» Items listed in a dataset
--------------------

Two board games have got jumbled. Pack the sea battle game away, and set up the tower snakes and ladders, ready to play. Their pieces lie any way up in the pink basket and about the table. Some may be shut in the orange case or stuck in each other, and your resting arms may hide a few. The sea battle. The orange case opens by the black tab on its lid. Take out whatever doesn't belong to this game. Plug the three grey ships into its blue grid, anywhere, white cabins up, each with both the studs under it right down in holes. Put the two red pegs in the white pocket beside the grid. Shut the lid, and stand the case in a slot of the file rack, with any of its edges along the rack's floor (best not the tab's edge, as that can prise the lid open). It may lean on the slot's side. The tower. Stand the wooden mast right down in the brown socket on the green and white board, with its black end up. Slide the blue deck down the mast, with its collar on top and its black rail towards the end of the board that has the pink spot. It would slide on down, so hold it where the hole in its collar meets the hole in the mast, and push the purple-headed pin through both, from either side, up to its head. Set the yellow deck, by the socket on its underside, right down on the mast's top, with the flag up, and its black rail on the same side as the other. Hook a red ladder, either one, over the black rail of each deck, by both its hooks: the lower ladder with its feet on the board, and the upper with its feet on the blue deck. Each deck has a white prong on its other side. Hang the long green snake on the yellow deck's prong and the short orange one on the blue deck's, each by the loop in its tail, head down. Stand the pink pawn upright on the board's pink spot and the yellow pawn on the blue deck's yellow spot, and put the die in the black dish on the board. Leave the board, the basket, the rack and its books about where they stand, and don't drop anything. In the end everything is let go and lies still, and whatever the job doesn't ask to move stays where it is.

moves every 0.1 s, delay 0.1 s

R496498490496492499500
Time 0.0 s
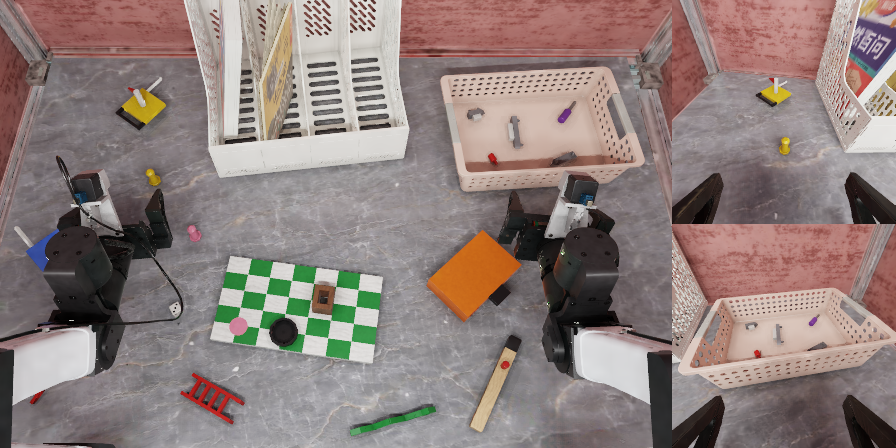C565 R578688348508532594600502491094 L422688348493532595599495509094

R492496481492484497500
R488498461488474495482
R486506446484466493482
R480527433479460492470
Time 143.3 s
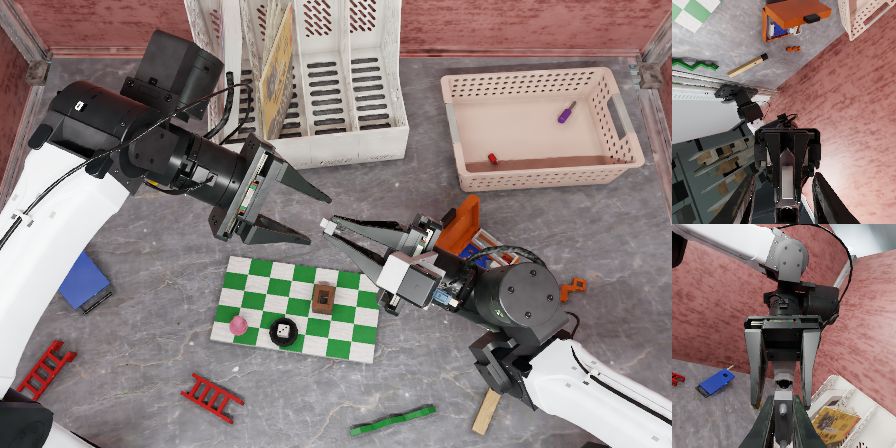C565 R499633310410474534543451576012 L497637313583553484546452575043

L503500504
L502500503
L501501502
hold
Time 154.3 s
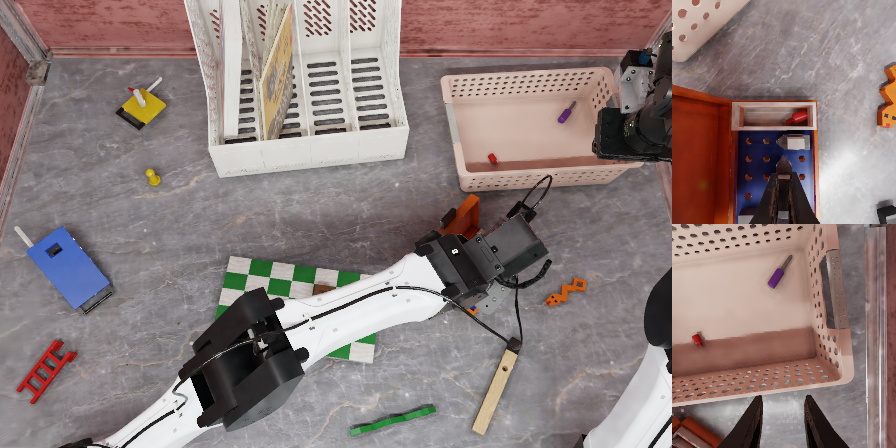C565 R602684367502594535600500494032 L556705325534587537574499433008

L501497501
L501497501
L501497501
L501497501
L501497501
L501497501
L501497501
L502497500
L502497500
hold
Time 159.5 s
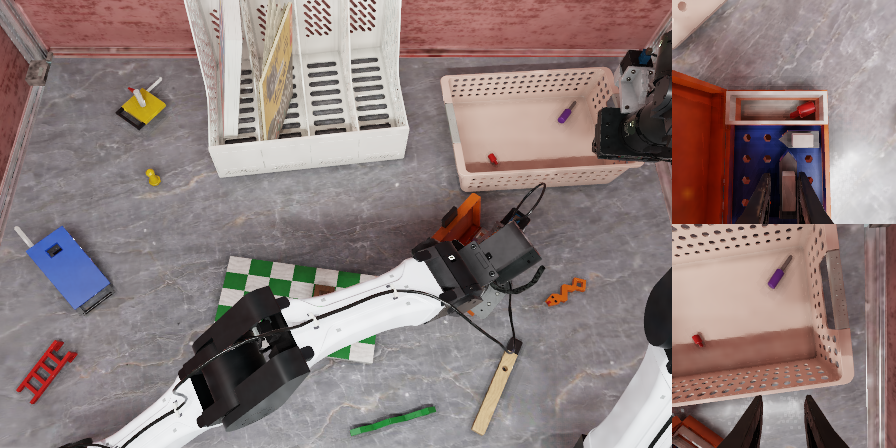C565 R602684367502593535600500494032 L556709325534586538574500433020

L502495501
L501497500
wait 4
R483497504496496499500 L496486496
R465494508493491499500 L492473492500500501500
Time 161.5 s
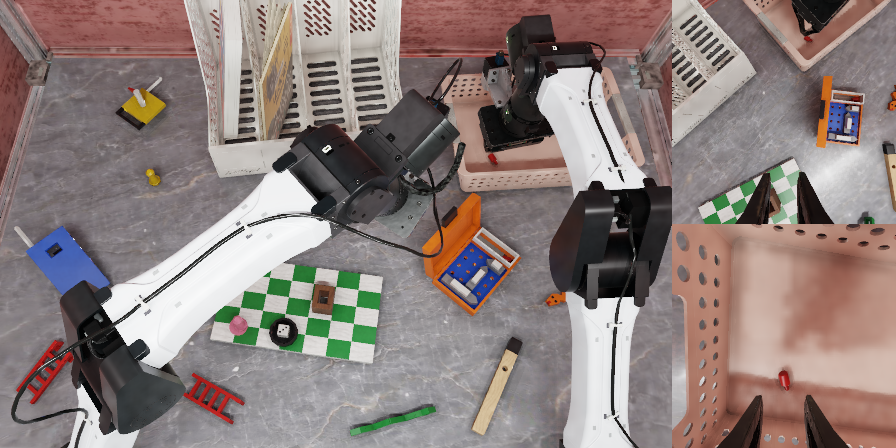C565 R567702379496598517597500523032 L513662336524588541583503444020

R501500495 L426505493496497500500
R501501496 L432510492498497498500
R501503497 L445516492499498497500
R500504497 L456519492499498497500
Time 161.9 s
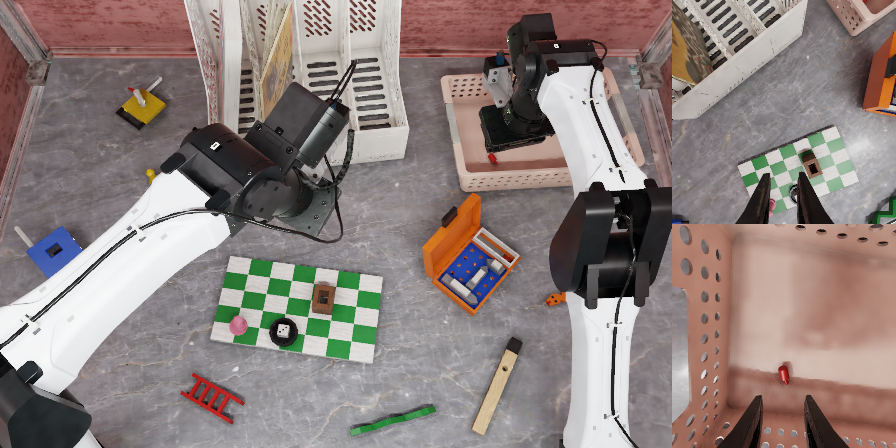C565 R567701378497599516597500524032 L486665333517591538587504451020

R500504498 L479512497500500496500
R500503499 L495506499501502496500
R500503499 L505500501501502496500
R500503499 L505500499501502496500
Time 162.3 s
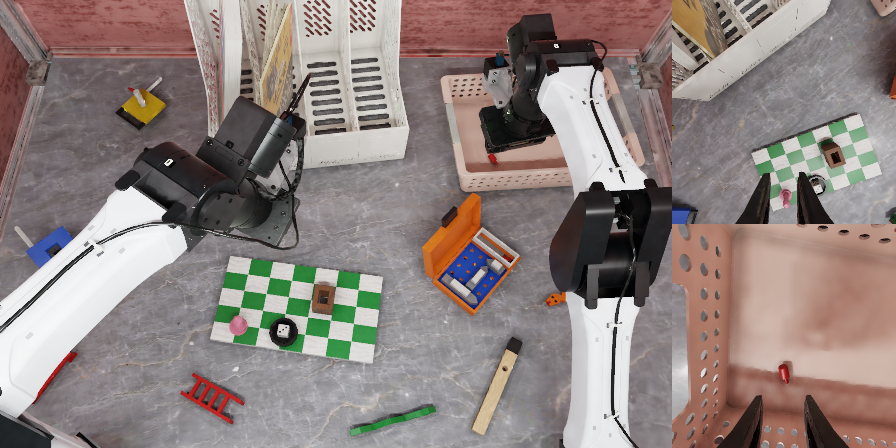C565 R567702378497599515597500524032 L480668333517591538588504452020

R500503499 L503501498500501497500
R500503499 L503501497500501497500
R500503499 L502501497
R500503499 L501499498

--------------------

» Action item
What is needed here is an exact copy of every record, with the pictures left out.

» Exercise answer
Two board games have got jumbled. Pack the sea battle game away, and set up the tower snakes and ladders, ready to play. Their pieces lie any way up in the pink basket and about the table. Some may be shut in the orange case or stuck in each other, and your resting arms may hide a few. The sea battle. The orange case opens by the black tab on its lid. Take out whatever doesn't belong to this game. Plug the three grey ships into its blue grid, anywhere, white cabins up, each with both the studs under it right down in holes. Put the two red pegs in the white pocket beside the grid. Shut the lid, and stand the case in a slot of the file rack, with any of its edges along the rack's floor (best not the tab's edge, as that can prise the lid open). It may lean on the slot's side. The tower. Stand the wooden mast right down in the brown socket on the green and white board, with its black end up. Slide the blue deck down the mast, with its collar on top and its black rail towards the end of the board that has the pink spot. It would slide on down, so hold it where the hole in its collar meets the hole in the mast, and push the purple-headed pin through both, from either side, up to its head. Set the yellow deck, by the socket on its underside, right down on the mast's top, with the flag up, and its black rail on the same side as the other. Hook a red ladder, either one, over the black rail of each deck, by both its hooks: the lower ladder with its feet on the board, and the upper with its feet on the blue deck. Each deck has a white prong on its other side. Hang the long green snake on the yellow deck's prong and the short orange one on the blue deck's, each by the loop in its tail, head down. Stand the pink pawn upright on the board's pink spot and the yellow pawn on the blue deck's yellow spot, and put the die in the black dish on the board. Leave the board, the basket, the rack and its books about where they stand, and don't drop anything. In the end everything is let go and lies still, and whatever the job doesn't ask to move stays where it is.

moves every 0.1 s, delay 0.1 s

R496498490496492499500
Time 0.0 s
C565 R578688348508532594600502491094 L422688348493532595599495509094

R492496481492484497500
R488498461488474495482
R486506446484466493482
R480527433479460492470
Time 143.3 s
C565 R499633310410474534543451576012 L497637313583553484546452575043

L503500504
L502500503
L501501502
hold
Time 154.3 s
C565 R602684367502594535600500494032 L556705325534587537574499433008

L501497501
L501497501
L501497501
L501497501
L501497501
L501497501
L501497501
L502497500
L502497500
hold
Time 159.5 s
C565 R602684367502593535600500494032 L556709325534586538574500433020

L502495501
L501497500
wait 4
R483497504496496499500 L496486496
R465494508493491499500 L492473492500500501500
Time 161.5 s
C565 R567702379496598517597500523032 L513662336524588541583503444020

R501500495 L426505493496497500500
R501501496 L432510492498497498500
R501503497 L445516492499498497500
R500504497 L456519492499498497500
Time 161.9 s
C565 R567701378497599516597500524032 L486665333517591538587504451020

R500504498 L479512497500500496500
R500503499 L495506499501502496500
R500503499 L505500501501502496500
R500503499 L505500499501502496500
Time 162.3 s
C565 R567702378497599515597500524032 L480668333517591538588504452020

R500503499 L503501498500501497500
R500503499 L503501497500501497500
R500503499 L502501497
R500503499 L501499498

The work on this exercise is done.